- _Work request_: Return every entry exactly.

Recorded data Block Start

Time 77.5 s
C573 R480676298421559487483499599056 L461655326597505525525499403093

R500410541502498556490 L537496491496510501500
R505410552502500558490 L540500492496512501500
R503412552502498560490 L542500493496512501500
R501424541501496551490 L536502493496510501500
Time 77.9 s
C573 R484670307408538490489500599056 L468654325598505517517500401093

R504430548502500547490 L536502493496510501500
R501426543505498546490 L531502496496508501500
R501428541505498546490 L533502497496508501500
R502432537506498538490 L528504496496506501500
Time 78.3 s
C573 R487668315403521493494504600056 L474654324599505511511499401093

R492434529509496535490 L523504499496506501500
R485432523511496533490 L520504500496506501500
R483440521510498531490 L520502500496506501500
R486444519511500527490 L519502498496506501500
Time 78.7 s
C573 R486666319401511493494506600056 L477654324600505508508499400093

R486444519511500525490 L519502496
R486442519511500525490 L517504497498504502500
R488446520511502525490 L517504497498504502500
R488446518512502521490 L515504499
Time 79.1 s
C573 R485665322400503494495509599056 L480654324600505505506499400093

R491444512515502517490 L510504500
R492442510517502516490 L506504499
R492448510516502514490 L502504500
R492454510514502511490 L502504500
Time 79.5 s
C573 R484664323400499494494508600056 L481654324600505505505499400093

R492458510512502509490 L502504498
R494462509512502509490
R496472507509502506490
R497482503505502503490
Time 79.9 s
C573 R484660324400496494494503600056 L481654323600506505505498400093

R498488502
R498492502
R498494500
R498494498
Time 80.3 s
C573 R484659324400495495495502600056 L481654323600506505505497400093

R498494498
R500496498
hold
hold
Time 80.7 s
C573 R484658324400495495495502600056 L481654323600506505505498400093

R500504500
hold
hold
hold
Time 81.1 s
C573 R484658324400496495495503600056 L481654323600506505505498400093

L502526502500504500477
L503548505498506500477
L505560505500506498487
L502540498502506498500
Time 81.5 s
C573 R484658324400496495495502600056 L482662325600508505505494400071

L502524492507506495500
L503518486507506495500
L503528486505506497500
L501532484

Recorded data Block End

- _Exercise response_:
Time 77.5 s
C573 R480676298421559487483499599056 L461655326597505525525499403093

R500410541502498556490 L537496491496510501500
R505410552502500558490 L540500492496512501500
R503412552502498560490 L542500493496512501500
R501424541501496551490 L536502493496510501500
Time 77.9 s
C573 R484670307408538490489500599056 L468654325598505517517500401093

R504430548502500547490 L536502493496510501500
R501426543505498546490 L531502496496508501500
R501428541505498546490 L533502497496508501500
R502432537506498538490 L528504496496506501500
Time 78.3 s
C573 R487668315403521493494504600056 L474654324599505511511499401093

R492434529509496535490 L523504499496506501500
R485432523511496533490 L520504500496506501500
R483440521510498531490 L520502500496506501500
R486444519511500527490 L519502498496506501500
Time 78.7 s
C573 R486666319401511493494506600056 L477654324600505508508499400093

R486444519511500525490 L519502496
R486442519511500525490 L517504497498504502500
R488446520511502525490 L517504497498504502500
R488446518512502521490 L515504499
Time 79.1 s
C573 R485665322400503494495509599056 L480654324600505505506499400093

R491444512515502517490 L510504500
R492442510517502516490 L506504499
R492448510516502514490 L502504500
R492454510514502511490 L502504500
Time 79.5 s
C573 R484664323400499494494508600056 L481654324600505505505499400093

R492458510512502509490 L502504498
R494462509512502509490
R496472507509502506490
R497482503505502503490
Time 79.9 s
C573 R484660324400496494494503600056 L481654323600506505505498400093

R498488502
R498492502
R498494500
R498494498
Time 80.3 s
C573 R484659324400495495495502600056 L481654323600506505505497400093

R498494498
R500496498
hold
hold
Time 80.7 s
C573 R484658324400495495495502600056 L481654323600506505505498400093

R500504500
hold
hold
hold
Time 81.1 s
C573 R484658324400496495495503600056 L481654323600506505505498400093

L502526502500504500477
L503548505498506500477
L505560505500506498487
L502540498502506498500
Time 81.5 s
C573 R484658324400496495495502600056 L482662325600508505505494400071

L502524492507506495500
L503518486507506495500
L503528486505506497500
L501532484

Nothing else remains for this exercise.